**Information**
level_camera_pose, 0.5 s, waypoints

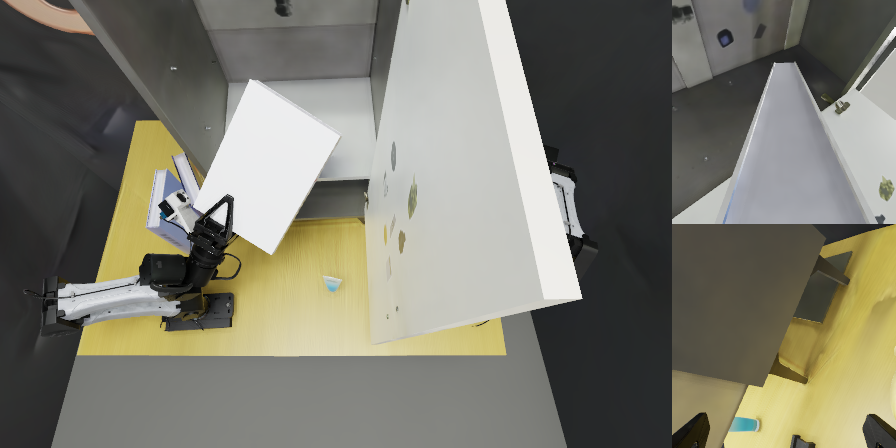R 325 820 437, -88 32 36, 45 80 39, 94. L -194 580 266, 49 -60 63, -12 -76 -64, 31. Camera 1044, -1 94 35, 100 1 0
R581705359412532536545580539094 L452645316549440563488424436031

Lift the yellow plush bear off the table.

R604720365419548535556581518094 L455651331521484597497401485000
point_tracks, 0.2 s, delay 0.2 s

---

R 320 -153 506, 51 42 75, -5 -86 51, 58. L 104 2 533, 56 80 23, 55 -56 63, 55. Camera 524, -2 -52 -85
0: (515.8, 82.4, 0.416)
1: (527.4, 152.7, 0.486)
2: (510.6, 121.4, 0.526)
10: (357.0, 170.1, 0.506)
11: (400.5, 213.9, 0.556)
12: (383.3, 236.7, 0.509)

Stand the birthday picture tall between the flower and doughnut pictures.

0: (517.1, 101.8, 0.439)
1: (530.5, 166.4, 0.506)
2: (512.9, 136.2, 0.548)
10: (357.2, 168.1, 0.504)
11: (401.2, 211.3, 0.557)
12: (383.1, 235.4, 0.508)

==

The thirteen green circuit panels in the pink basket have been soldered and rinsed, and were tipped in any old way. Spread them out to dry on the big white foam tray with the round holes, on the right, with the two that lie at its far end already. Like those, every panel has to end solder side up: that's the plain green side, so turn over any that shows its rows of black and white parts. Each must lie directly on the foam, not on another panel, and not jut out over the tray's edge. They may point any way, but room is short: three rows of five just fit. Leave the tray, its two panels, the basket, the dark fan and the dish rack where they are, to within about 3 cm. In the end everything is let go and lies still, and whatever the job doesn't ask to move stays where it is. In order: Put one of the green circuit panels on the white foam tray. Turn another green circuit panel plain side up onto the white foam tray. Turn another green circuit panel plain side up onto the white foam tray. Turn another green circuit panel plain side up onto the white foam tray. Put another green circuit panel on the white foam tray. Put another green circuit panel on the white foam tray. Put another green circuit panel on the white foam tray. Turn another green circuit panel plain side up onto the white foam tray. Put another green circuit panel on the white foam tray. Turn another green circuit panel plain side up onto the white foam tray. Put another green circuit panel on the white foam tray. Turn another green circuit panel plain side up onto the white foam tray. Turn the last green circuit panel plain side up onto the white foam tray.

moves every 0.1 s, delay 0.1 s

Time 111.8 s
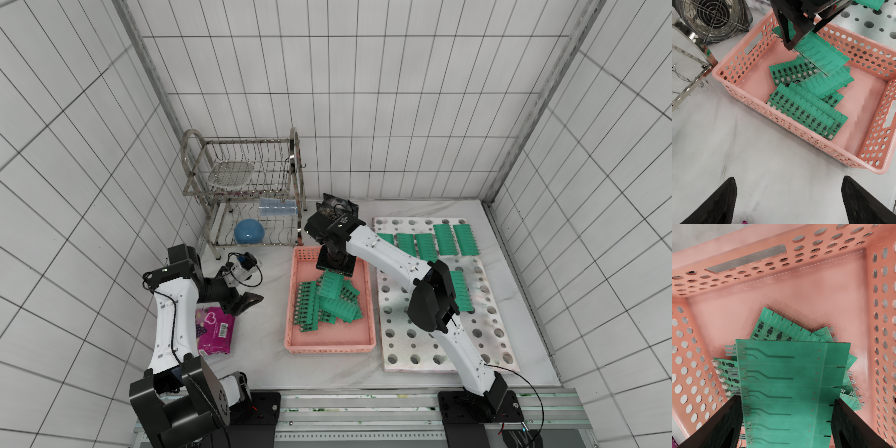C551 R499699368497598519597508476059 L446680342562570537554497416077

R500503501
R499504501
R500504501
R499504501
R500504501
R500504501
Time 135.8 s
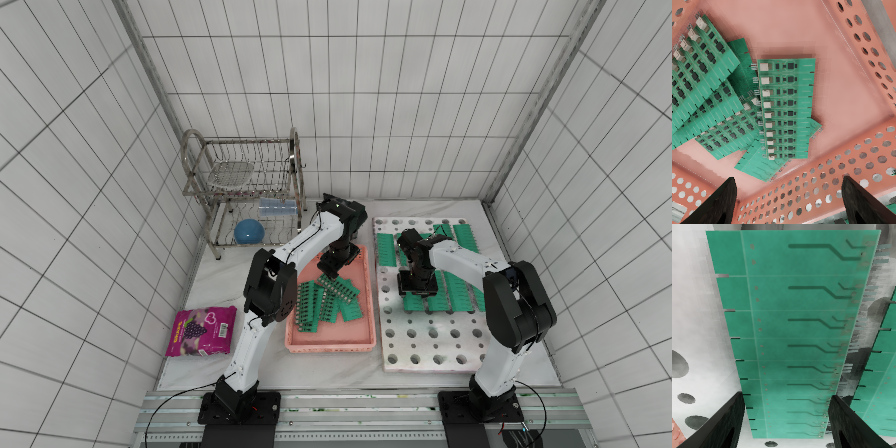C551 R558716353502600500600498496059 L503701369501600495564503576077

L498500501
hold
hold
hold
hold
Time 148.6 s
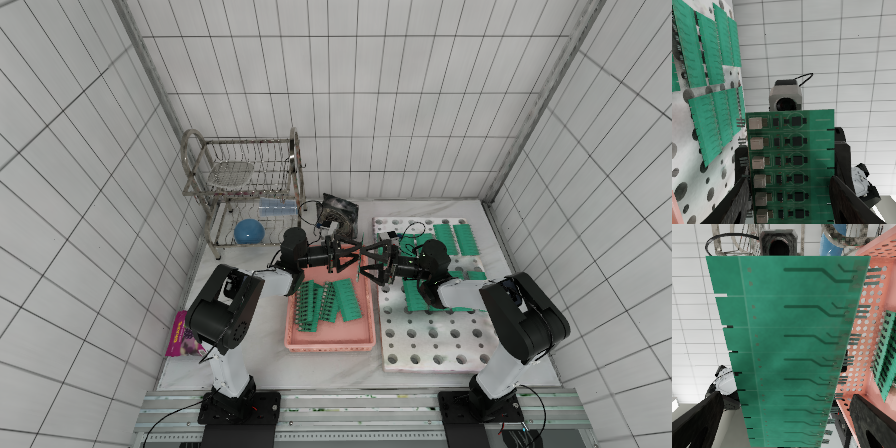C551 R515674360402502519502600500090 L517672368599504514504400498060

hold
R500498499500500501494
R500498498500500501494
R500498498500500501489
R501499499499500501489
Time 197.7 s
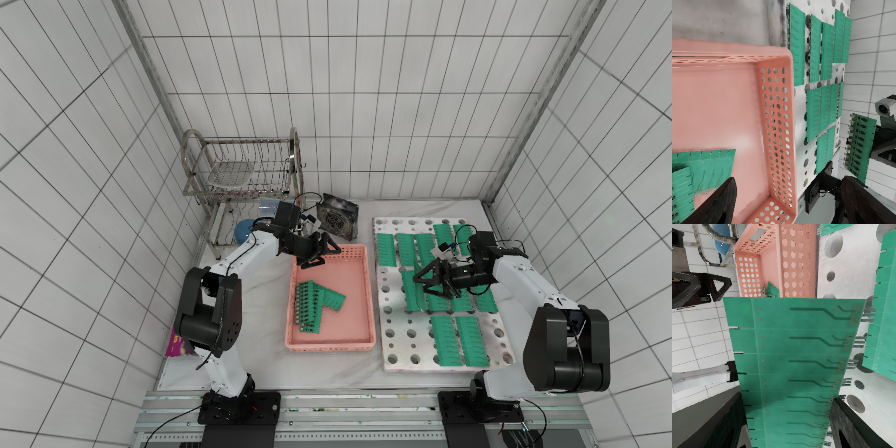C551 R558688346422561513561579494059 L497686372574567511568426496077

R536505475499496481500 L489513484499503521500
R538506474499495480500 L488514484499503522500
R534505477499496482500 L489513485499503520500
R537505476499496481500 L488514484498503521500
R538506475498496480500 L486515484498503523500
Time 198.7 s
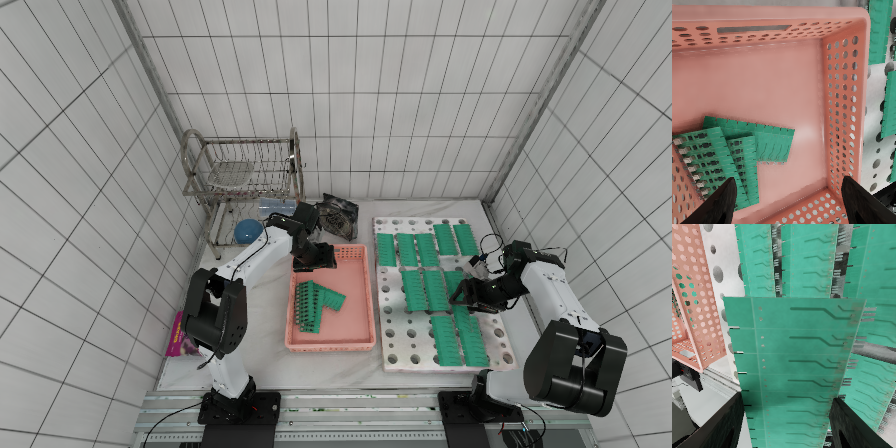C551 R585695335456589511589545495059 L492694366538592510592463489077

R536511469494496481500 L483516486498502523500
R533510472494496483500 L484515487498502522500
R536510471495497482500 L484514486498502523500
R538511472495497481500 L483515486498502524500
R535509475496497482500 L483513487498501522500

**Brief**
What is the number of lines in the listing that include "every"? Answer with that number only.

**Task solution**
2